Tue Jun 24, 2014, 09:45 PM

2. There was a horrifying case to unbelievable water pollution in La Macarena, Colombia.

Dan Kovalik.
Human and Labor Rights Lawyer
Posted: April 1, 2010 09:22 AM

U.S. and Colombia Cover Up Atrocities Through Mass Graves

The biggest human rights scandal in years is developing in Colombia, though you wouldn't notice it from the total lack of media coverage here. The largest mass grave unearthed in Colombia was discovered by accident last year just outside a Colombian Army base in La Macarena, a rural municipality located in the Department of Meta just south of Bogota. The grave was discovered when children drank from a nearby stream and started to become seriously ill. These illnesses were traced to runoff from what was discovered to be a mass grave -- a grave marked only with small flags showing the dates (between 2002 and 2009) on which the bodies were buried.

According to a February 10, 2010 letter issued by Alexandra Valencia Molina, Director of the regional office of Colombia's own Procuraduria General de la Nacion -- a government agency tasked to investigate government corruption -- approximately 2,000 bodies are buried in this grave. The Colombian Army has admitted responsibility for the grave, claiming to have killed and buried alleged guerillas there. However, the bodies in the grave have yet to be identified. Instead, against all protocol for handling the remains of anyone killed by the military, especially those of guerillas, the bodies contained in the mass grave were buried there secretly without the requisite process of having the Colombian government certify that the deceased were indeed the armed combatants the Army claims.

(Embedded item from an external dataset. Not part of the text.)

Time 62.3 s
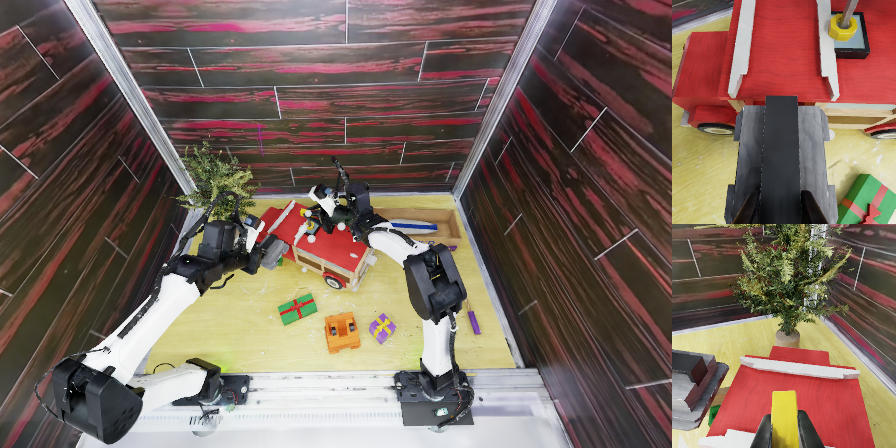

And, given the current "false positive" scandal which has enveloped the government of President Alvaro Uribe and his Defense Minister, Juan Manuel Santos, who is now running to succeed Uribe as President, the Colombian Army's claim about the mass grave is especially suspect. This scandal revolves around the Colombian military, most recently under the direction of Juan Manuel Santos, knowingly murdering civilians in cold blood and then dressing them up to look like armed guerillas in order to justify more aid from the United States. According to the UN High Commissioner for Human Rights, Navi Pilay, this practice has been so "systematic and widespread" as to amount to a "crime against humanity." And sadly, when Ms. Pilay made this statement, she literally did not know the half of it.

To date, not factoring in the mass grave, it has been confirmed by Colombian government sources that 2,000 civilians have fallen victim to the "false positive" scheme since President Uribe took office in 2002. If, as suspected by Colombian human rights groups, such as the "Comision de Derechos Humanos del Bajo Ariari" and the "Colectivo Orlando Fals Borda," the mass grave in La Macarena contains 2,000 more civilian victims of this scheme, then this would bring the total of those victimized by the "false positive" scandal to at least 4,000 --much worse than originally believed.